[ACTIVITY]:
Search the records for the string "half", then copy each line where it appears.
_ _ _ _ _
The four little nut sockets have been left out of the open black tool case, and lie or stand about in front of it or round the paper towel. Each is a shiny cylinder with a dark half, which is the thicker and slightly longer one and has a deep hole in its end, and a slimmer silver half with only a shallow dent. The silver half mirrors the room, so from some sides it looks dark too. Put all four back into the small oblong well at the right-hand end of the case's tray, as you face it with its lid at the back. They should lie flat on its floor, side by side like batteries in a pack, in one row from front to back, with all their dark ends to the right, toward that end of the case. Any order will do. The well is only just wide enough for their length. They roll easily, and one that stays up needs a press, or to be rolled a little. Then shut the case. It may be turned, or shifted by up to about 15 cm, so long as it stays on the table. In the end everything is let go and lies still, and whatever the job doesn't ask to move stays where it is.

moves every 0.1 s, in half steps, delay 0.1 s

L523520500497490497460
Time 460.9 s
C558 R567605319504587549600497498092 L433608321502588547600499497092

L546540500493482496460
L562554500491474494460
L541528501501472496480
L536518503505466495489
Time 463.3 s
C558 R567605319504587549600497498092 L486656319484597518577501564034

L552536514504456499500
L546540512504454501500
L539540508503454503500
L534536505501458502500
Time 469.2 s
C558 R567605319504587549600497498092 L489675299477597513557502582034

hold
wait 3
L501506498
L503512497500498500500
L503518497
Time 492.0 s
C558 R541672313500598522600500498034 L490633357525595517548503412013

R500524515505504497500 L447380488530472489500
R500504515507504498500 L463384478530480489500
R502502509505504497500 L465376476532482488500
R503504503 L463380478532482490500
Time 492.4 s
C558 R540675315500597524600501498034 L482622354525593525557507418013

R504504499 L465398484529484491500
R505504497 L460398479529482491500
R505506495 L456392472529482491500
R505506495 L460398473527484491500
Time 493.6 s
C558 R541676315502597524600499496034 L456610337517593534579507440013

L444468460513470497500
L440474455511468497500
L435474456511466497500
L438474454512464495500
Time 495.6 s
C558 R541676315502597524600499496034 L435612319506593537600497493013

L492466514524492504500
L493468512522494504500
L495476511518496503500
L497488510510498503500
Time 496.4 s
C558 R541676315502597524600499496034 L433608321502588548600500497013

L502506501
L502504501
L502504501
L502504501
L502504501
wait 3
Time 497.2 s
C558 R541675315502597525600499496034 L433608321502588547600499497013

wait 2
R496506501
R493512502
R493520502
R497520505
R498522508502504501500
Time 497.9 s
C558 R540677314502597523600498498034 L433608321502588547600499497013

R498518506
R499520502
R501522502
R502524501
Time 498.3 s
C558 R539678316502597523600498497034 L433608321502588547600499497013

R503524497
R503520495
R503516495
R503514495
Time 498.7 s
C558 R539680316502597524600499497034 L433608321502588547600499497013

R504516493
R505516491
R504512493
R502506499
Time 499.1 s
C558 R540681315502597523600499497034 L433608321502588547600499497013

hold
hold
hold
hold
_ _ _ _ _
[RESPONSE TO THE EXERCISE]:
The four little nut sockets have been left out of the open black tool case, and lie or stand about in front of it or round the paper towel. Each is a shiny cylinder with a dark half, which is the thicker and slightly longer one and has a deep hole in its end, and a slimmer silver half with only a shallow dent. The silver half mirrors the room, so from some sides it looks dark too. Put all four back into the small oblong well at the right-hand end of the case's tray, as you face it with its lid at the back. They should lie flat on its floor, side by side like batteries in a pack, in one row from front to back, with all their dark ends to the right, toward that end of the case. Any order will do. The well is only just wide enough for their length. They roll easily, and one that stays up needs a press, or to be rolled a little. Then shut the case. It may be turned, or shifted by up to about 15 cm, so long as it stays on the table. In the end everything is let go and lies still, and whatever the job doesn't ask to move stays where it is.
moves every 0.1 s, in half steps, delay 0.1 s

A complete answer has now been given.